更新時間:2013年10月19日  作者:董無淵  分類: 古代言情 | 架空歷史 | 董無淵 | 嫡策 

大夫人方氏的大殮禮維持了十五日,方皇后一來,定京城里有頭有臉的外命婦便也接踵而至,前來祭拜。

中寧長公主來的時候匆匆上了三炷香,連飯也沒留便走了。

而應邑,至始至終都沒出現。

同樣,賀琰也沒有露面,連日都將待在勤寸院,連大夫人的下葬禮,都是由太夫人代為主持。

大夫人下葬的日子,是請欽天監細細算了拿過來的,宜出行宜下棺,葬在定京西郊賀家的祖墳里,拿金絲楠木做棺材,用一整塊漢白玉做碑,棺柩里的金銀珠翠擺滿在大夫人身上,口里還含著一顆碩大的夜明珠。

這樣的排場,叫做富貴。

行昭只記得自己看著大夫人高高隆起的墳塋時,眼睛里一點淚水都沒有,只能聽見賀行曉不絕于耳的哭聲。

一回到府里,還沒來得及落座,行昭便讓蓮玉把滿兒叫過來。

大殮禮,人來客往,行昭硬生生地忍了十五日。

她日日夜夜守在大夫人身邊,只有兩個時候在她的視線之外,一個是大夫人獨身去信中侯閔家,一個是賀琰以強硬的手段將她隔在小院里,后一個錯漏讓大夫人撒手人寰,那前一個疏忽造成了什么樣的惡果呢?

這便只能問那日跟著大夫人出門的滿兒了。

滿兒被一推。一個踉蹌便險些撲在地上,等一抬頭看到坐在上首面無表情的行昭,連忙佝下頭來,在地上重重地磕了三個響頭,才顫顫巍巍地唱道:“奴婢滿兒給四姑娘問安,四姑娘福壽安康,福氣綿長!”

“暫且收起你這套嘴臉。”行昭一揚下頜,荷葉便端著一個托盤過來,掀開一看,里頭有一錠黃金。還有一根白綾,“那日你和大夫人出門,到底去了哪兒?老老實實地說。說得好,既保住一條命,又可以拿賞錢。”

金子閃閃發亮,滿兒卻一眼只看見到了條白綾。

“大夫人并沒有往閔家去!”行昭語聲低沉打斷其話。招招手示意荷葉上來:“想好再說!我再勢弱,你的性命還是能夠做主的!”

荷葉越走越近,滿兒心里打著鼓,自從大夫人死后,她便懷疑與那天的事兒有關,又怕像英紛一樣被賣到窯子去。又怕東窗事發查到自己身上來,卻心里還懷著僥幸,雙福將大夫人要死的事兒說中了。萬一后頭的事兒也中了,她豈不是只要好好過著日子,就有新夫人過來讓她青云直上了嗎!

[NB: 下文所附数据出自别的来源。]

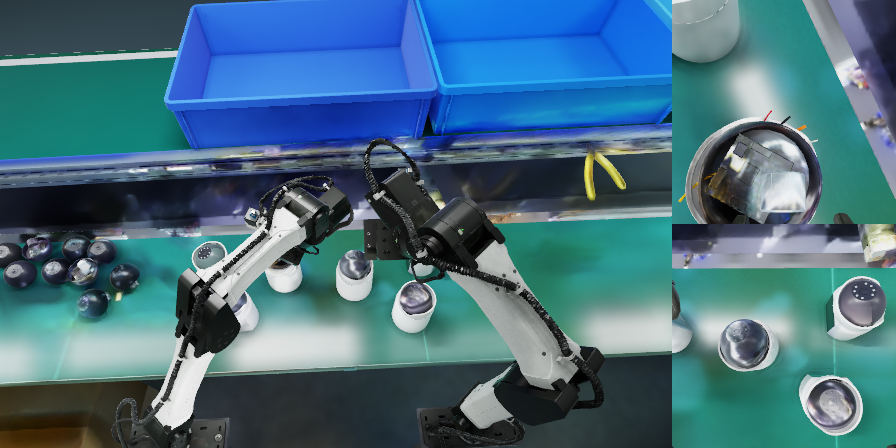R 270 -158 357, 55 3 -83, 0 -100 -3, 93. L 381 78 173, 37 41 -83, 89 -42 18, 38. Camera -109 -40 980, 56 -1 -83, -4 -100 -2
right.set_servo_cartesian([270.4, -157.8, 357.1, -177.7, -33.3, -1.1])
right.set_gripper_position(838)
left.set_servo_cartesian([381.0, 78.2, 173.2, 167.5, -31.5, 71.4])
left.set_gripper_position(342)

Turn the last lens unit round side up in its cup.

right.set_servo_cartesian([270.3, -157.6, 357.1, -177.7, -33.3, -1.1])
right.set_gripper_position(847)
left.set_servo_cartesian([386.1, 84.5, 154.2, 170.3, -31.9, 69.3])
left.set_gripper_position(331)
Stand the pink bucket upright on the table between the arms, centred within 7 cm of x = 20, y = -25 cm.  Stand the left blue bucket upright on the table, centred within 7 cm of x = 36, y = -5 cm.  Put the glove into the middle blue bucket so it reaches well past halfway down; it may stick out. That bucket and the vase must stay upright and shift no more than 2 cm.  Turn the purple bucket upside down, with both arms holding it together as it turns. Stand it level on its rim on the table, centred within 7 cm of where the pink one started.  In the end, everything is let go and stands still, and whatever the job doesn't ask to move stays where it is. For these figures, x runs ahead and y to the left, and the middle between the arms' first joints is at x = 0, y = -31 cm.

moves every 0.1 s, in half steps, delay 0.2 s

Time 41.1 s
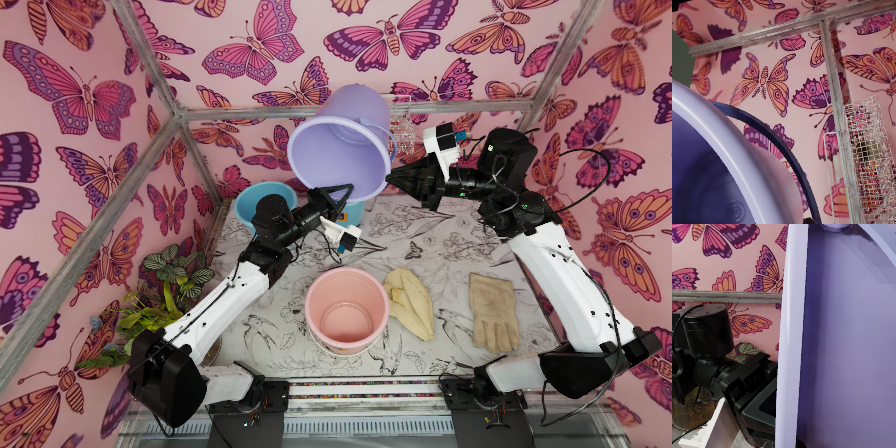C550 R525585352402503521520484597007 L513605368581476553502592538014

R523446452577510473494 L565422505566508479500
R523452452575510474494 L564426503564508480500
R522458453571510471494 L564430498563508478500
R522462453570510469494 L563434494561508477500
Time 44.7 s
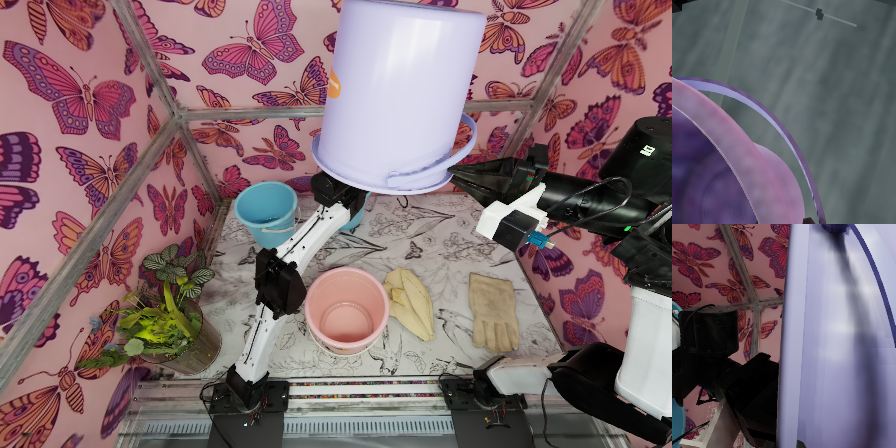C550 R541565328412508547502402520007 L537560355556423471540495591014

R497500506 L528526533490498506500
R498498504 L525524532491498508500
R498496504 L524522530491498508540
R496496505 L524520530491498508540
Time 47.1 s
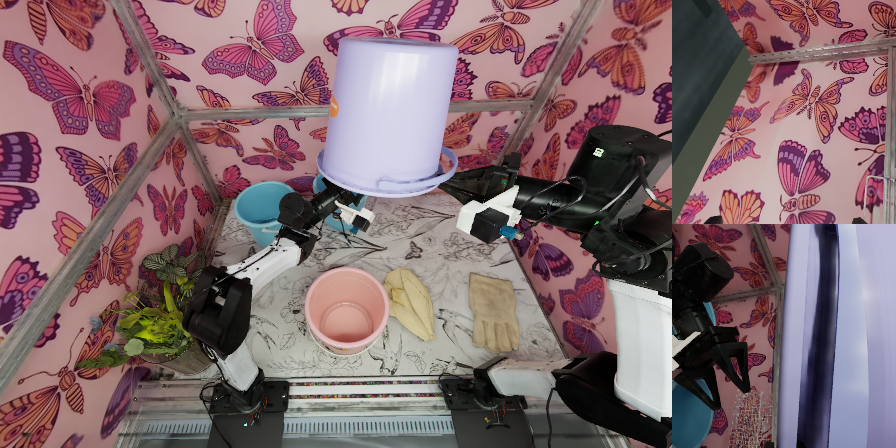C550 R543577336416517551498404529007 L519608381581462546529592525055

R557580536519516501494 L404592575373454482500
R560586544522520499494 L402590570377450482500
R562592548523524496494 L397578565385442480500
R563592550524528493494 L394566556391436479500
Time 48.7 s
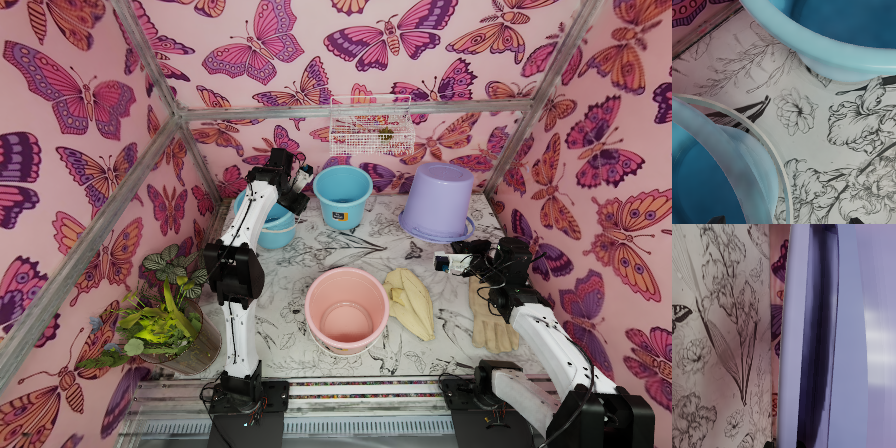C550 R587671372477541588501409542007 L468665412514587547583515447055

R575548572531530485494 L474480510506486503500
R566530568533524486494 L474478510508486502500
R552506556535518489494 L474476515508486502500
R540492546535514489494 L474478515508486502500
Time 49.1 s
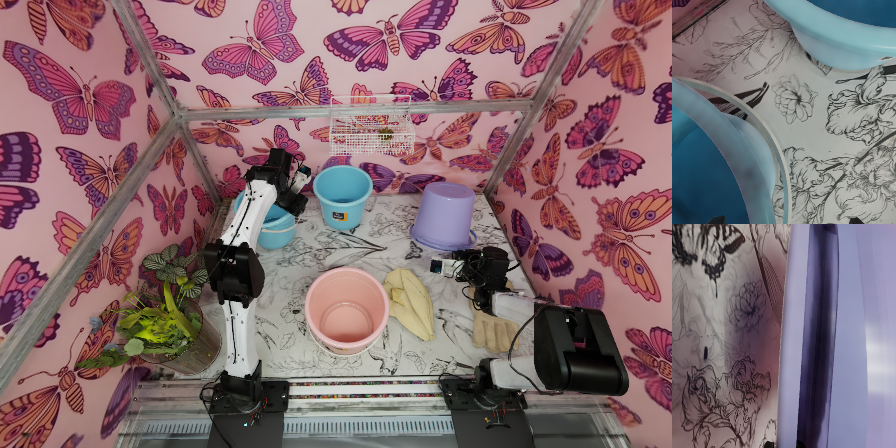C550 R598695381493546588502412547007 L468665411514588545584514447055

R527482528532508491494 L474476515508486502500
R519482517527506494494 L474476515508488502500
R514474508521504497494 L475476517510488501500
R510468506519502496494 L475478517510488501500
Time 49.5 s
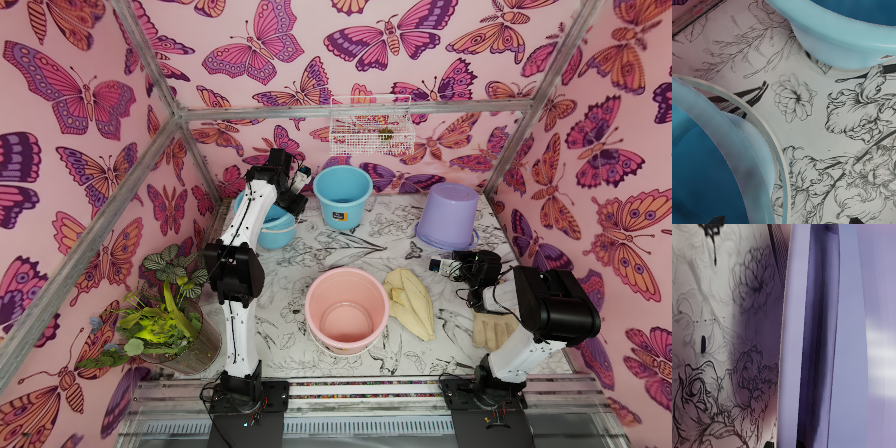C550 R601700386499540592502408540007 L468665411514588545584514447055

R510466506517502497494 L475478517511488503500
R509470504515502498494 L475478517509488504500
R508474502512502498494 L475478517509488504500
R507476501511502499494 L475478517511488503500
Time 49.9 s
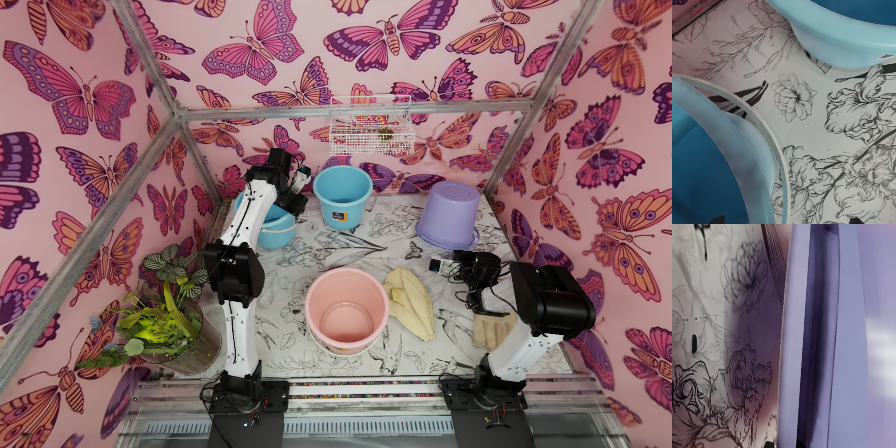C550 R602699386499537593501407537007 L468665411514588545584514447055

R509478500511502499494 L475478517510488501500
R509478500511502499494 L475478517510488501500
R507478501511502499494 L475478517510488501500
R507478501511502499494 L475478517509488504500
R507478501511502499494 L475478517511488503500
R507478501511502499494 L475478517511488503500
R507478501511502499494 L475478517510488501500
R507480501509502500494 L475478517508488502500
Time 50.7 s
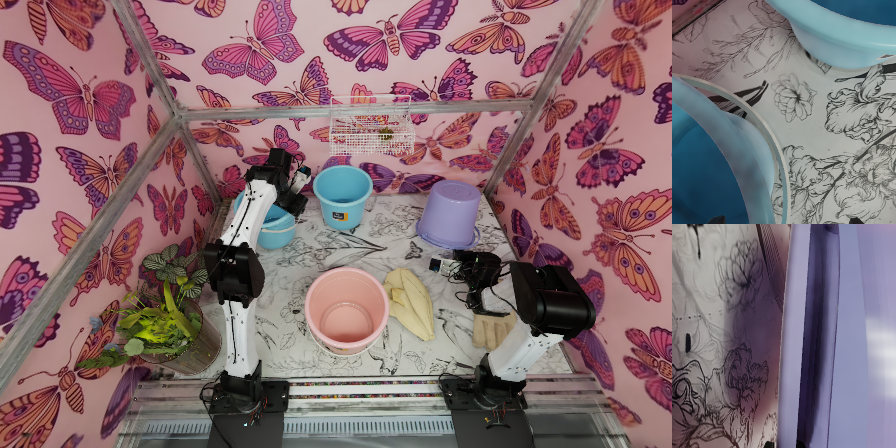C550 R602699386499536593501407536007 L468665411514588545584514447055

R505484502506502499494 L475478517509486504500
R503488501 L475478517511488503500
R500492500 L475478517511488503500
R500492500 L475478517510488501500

可如今被逼得,說了只是怪罪一個多嘴多舌,不說卻會立時喪命!

信箋!

賀琰那日灑在地上的信箋!

母親看到信箋時驚恐的神情!

行昭剎那間,便明白了這出戲的前因后果,手里捏著舅舅所謂的把柄,竟逼得母親要以死來保全!

行昭氣得手直發抖,狼狽為奸地來愚弄母親,將母親的軟弱與單純變成一把利劍,反手刺向了她自己!

說著話兒又重重地磕了響頭。

行昭癱靠在椅背上,眼神直勾勾地望著雕著博古的朱漆窗欞。

還沒來得及開腔說話,便有小丫鬟隔著簾子輕聲在喚:“四姑娘,太夫人請您到榮壽堂去。”

說罷,便撩簾往外走。

游廊里還掛著素白的燈籠和隨風飄零的白絹,行昭垂了垂眼,此時此刻還有一場硬仗要打,任何悲慟都只能變成力量。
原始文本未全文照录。